Gulthor 12 years ago

People too often forget about graph databases when talking about NoSQL solutions. Graph databases offer an interesting and elegant alternative to relational databases and I could definitely see a startup decide to use this kind of technology.

As far as I know, most graph databases support transactions and offer great scalability. Such databases are also schema-less and can be queried with Gremlin, a powerful graph traversal language (see www.tinkerpop.com).

With respect to scalability and transactions, Titan (http://thinkaurelius.com/) looks very promising: it supports various backends for storage (Cassandra, HBase, etc.) and indexing (currently Elastic Search and Lucene). Graph analytics can be done via Faunus (http://thinkaurelius.github.io/faunus/), backed by Hadoop.

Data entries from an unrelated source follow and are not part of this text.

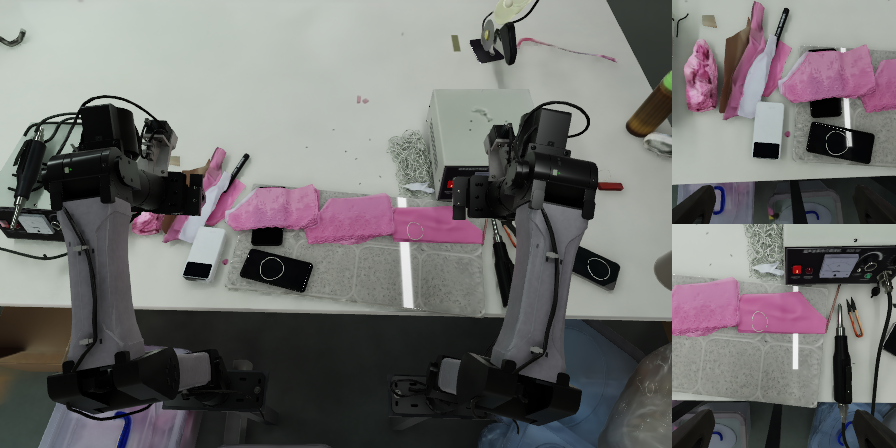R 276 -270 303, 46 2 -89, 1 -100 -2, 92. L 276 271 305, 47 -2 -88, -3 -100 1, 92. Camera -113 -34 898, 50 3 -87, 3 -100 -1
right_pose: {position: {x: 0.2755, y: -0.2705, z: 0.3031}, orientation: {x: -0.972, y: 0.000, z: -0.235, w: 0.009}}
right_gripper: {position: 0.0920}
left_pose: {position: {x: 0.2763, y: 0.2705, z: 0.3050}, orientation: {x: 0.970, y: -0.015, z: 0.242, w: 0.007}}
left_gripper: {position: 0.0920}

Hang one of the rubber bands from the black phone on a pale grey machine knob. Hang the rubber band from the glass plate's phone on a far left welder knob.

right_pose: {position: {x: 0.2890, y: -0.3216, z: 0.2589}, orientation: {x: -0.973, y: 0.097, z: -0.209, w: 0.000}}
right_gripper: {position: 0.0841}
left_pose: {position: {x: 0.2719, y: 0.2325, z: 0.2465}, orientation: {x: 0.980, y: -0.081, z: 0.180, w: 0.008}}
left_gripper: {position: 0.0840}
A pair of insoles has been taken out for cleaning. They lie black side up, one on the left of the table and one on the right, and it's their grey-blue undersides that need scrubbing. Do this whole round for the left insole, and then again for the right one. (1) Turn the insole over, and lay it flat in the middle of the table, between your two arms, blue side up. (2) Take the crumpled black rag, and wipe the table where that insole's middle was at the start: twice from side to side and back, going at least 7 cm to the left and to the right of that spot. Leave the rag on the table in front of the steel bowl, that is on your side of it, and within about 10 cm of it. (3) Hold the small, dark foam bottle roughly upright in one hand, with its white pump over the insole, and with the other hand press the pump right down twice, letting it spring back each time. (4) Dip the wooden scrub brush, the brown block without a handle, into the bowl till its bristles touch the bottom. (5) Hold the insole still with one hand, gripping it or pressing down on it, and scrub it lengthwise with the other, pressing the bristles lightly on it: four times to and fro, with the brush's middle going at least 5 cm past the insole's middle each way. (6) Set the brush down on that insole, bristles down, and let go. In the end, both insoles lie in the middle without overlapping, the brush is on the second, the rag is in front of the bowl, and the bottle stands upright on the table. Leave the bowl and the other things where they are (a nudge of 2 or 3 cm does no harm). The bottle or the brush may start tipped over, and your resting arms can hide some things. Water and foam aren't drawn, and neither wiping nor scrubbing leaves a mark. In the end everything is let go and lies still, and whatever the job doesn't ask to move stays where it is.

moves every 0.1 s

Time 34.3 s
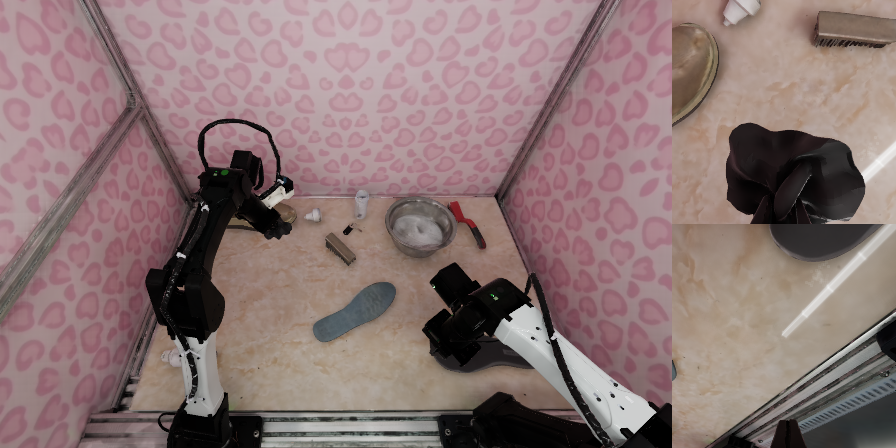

There are other vendors out there (Neo4J, OrientDB, etc.) which offer interesting solutions worth looking at - I'm just a bit less familiar with them.

The major downside I see with graph databases is that most of them are fairly recent and their ecosystem is tiny (though growing). Should a startup venture on such young technologies, or stick to mature and battle-tested solutions (ie. relational databases)?

Could startups use this kind of graph "NoSQL" databases? I don't see why not. If your startup is some kind of social network, graph databases are certainly an option worth considering. If I were to create a startup, I'd hardly use a document database like MongoDB but I will really consider using a graph database. In the end, it's all about having the right tool in hand, and knowing how to assert what is "right" for you.

adamnemecek 12 years ago

A blog post titled "Startups should use NoSQL databases" in 3, 2, 1, ...

VLM 12 years ago

There can only be one DB much like the LOTR can only have one ring. Why? Thats the only area the linked article falls down on. Its a pretty good article other than that.

So you properly normalized your entire system, customer billing transaction records all the way up to article tags. Then article tags gets too huge. So next version looks at RDBMS and Redis, and the next version after that only looks at Redis. Customer billing transactions remains on a "real" DB and the tag cloud lives on redis. And the problem with that is... what exactly?

Its obsolete thinking. I can't have two databases because we're a poor startup and the only databases that exist are DB2 and Oracle and everyone knows they're super expensive so super expensive times two is unaffordable. Dude, its almost 2014 not 1980, Postgres/mysql/redis its all free.

  • raycmorganOP 12 years ago

    Thank you for your comment. I agree that there is nothing wrong with using a plurality of systems when needed. Your example of moving from one to another is great! Start with a simple system, and once you find bottlenecks, optimize with specialized stores.

jwilliams 12 years ago

This comes up every now and then on HN. There are plenty of NoSQL horror stories.

Thing is. Most SQL database at scale is a bit of a horror too. Have you seen real-life production relational databases? Gawd. Hacks on hacks. Then you add another database. And another analytics database. And a bunch of point to point data feeds. Argh.

But hey. That's data.

If you think choosing SQL will solve your analytics woes down the line -- it's just not true. You're in for some pain no matter what you do.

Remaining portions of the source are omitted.